Psikoloji üzerine düşünüyorum. Oyunculuğuma da katkısı olsun diye... Felsefeyi de düşünmüyor değilim. Çünkü felsefeyle yakından ilgiliyim. Yüksek lisansı belki de oyunculuk üzerine yaparım. Henüz net bir karar vermedim.
Oyunculuk sana ne ifade ediyor?
Heyecan... Her yapımda başka bir karakteri canlandırmak müthiş bir heyecan veriyor. Düşünsenize, bir yapımda doktor diğerinde iş kadını, bir yapımda çok zengin, diğerinde çok fakir olabiliyoruz. Hayatı deneyimleyebilmenin daha iyi yolu var mıdır?
Şöhret sana ne ifade ediyor?
Bu dünya bir penceredir. Sırası gelen o pencereden bakar geçer. Tarih boyunca o kadar çok önemli insan geçti gitti ki... Hepimizin olacağı gibi hepsi toprak oldu. Yaşarlarken şöhret onlar için ne ifade ediyordu bilmiyorum ama ölümlerinden yıllar sonra da hatırlanıyorlar, seviliyorlar ve saygı duyuluyorlar.
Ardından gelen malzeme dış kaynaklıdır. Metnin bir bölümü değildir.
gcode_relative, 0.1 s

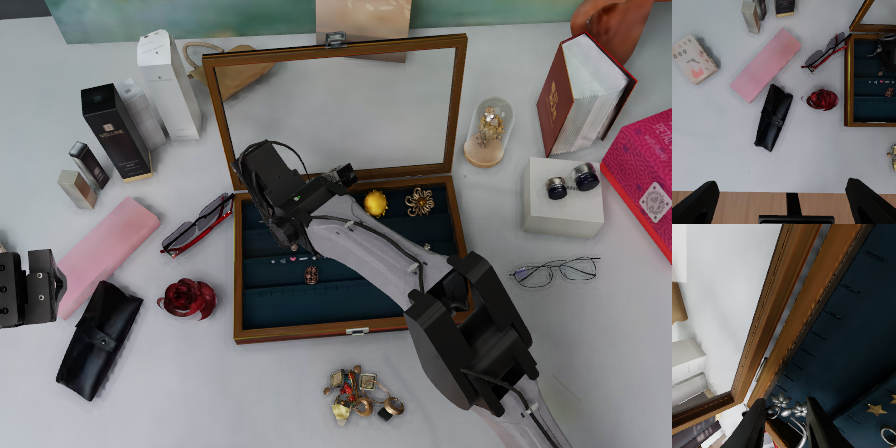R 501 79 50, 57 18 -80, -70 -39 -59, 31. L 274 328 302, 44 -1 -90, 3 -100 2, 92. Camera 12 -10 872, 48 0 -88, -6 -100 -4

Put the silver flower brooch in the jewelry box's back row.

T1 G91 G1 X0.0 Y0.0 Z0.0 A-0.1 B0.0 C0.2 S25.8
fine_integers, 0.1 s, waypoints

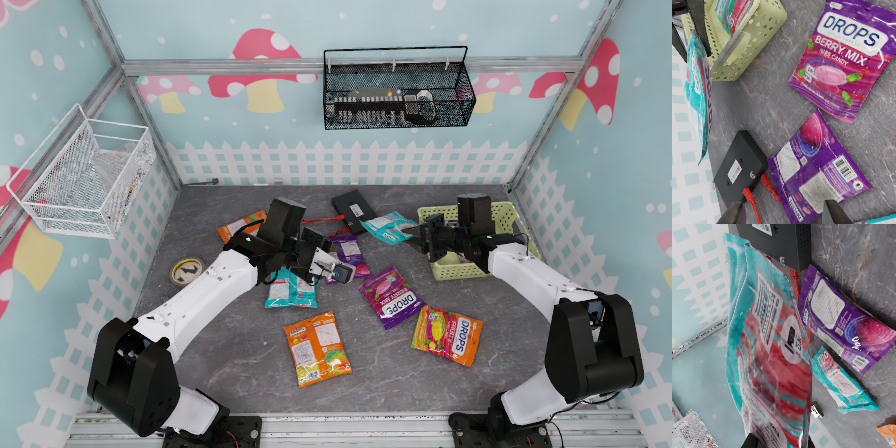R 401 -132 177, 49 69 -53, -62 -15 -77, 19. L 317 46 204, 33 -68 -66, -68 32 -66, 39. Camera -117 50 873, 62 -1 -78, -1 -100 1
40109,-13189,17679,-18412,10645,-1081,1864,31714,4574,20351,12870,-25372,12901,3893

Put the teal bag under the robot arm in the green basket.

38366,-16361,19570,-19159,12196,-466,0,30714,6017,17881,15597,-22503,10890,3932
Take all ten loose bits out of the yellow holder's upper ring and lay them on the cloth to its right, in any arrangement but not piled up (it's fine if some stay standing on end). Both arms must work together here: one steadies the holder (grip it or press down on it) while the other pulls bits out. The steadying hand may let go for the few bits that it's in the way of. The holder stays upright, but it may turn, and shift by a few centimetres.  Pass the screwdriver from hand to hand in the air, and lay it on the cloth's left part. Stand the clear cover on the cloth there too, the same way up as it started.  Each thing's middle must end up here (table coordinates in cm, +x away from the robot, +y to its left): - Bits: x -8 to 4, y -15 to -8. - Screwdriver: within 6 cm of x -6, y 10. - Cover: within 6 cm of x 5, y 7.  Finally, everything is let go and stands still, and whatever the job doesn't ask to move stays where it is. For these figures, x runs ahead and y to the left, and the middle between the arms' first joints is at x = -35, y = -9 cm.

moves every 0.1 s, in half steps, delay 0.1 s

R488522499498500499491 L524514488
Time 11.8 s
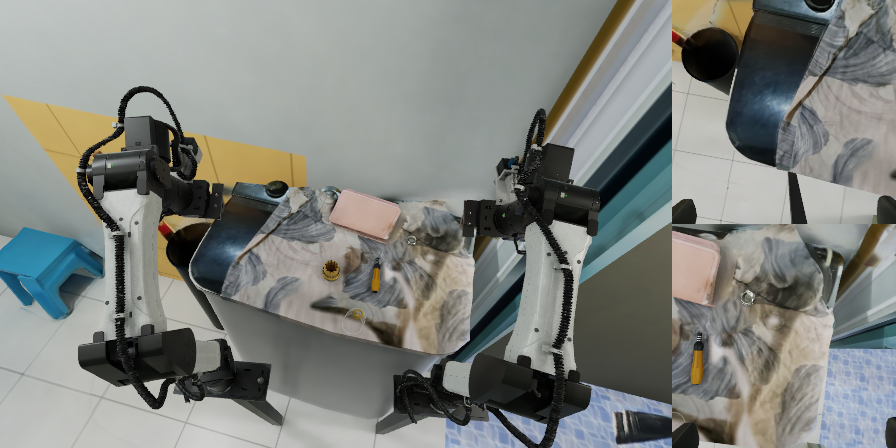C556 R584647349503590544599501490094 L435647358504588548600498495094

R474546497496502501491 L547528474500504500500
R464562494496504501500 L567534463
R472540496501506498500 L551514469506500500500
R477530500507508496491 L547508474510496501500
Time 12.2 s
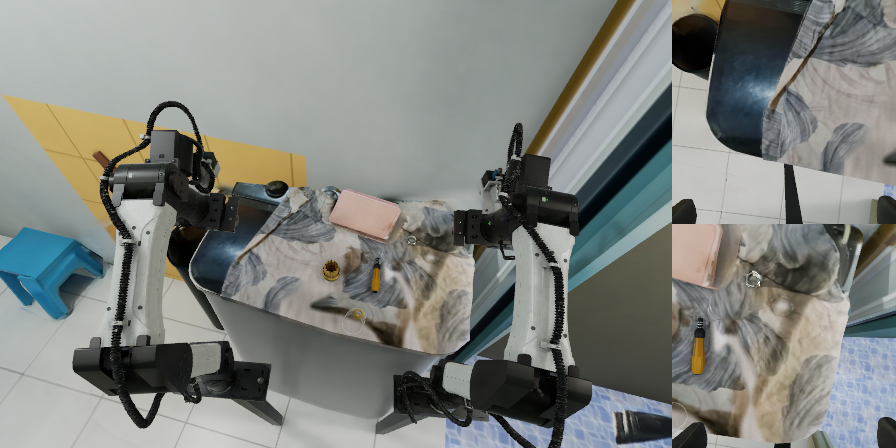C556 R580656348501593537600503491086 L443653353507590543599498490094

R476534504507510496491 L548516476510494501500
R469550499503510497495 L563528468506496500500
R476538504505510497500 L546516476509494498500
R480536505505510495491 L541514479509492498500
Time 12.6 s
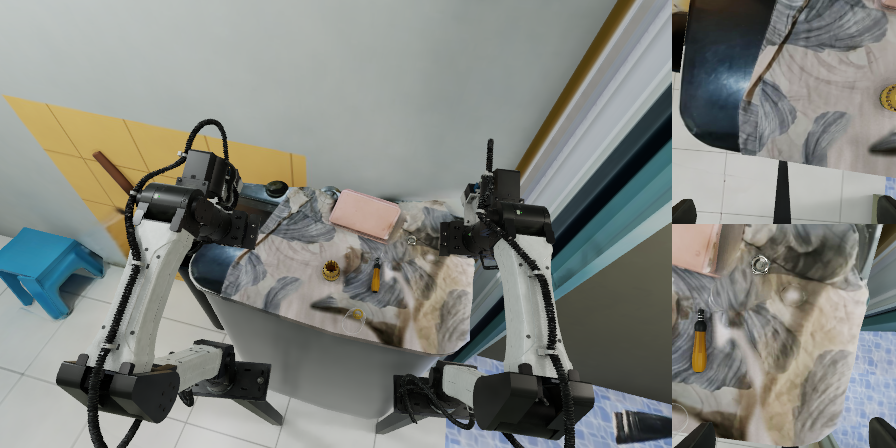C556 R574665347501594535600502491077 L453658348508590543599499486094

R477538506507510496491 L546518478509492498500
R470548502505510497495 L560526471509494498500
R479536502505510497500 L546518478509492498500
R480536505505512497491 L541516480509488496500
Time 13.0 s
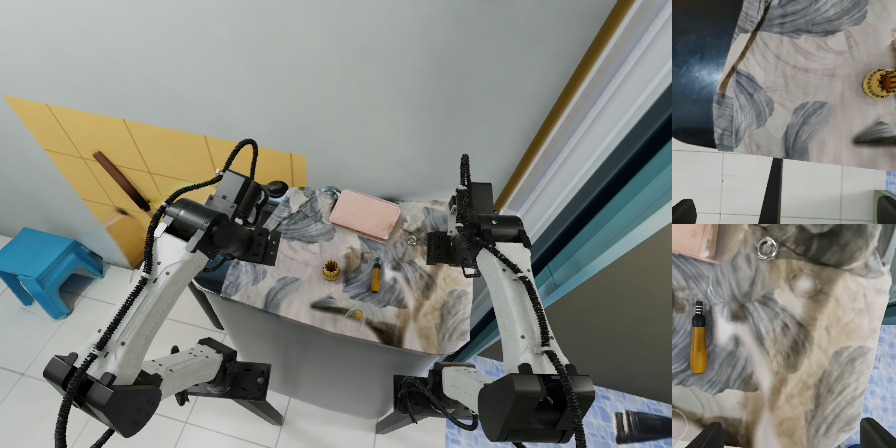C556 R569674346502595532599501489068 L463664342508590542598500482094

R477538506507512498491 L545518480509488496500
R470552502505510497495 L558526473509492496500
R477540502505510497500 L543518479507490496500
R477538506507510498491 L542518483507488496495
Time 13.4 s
Geride kalan şöhretleri mi yoksa yaşam adına, insanlık adına bıraktıkları iz mi? Elbette bıraktıkları iz. Şöhret kontrol edilemediği sürece bir arseniktir. Farkında olmadan zehirler durur. Ve gün gelir kontrol edilemeyen şöhretin bütün hayatınızı, bütün kariyerinizi kemirdiğini iş işten geçtikten sonra çaresizlik içinde izlemek zorunda kalırsınız.